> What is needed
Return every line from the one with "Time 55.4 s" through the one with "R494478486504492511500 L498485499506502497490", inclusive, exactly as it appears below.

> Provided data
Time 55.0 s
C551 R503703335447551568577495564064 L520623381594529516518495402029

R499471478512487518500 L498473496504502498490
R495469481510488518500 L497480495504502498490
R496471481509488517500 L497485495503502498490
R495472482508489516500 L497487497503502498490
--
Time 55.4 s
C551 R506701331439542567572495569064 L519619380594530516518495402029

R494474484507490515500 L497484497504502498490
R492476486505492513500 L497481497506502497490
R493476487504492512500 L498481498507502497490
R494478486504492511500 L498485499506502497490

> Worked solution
Time 55.4 s
C551 R506701331439542567572495569064 L519619380594530516518495402029

R494474484507490515500 L497484497504502498490
R492476486505492513500 L497481497506502497490
R493476487504492512500 L498481498507502497490
R494478486504492511500 L498485499506502497490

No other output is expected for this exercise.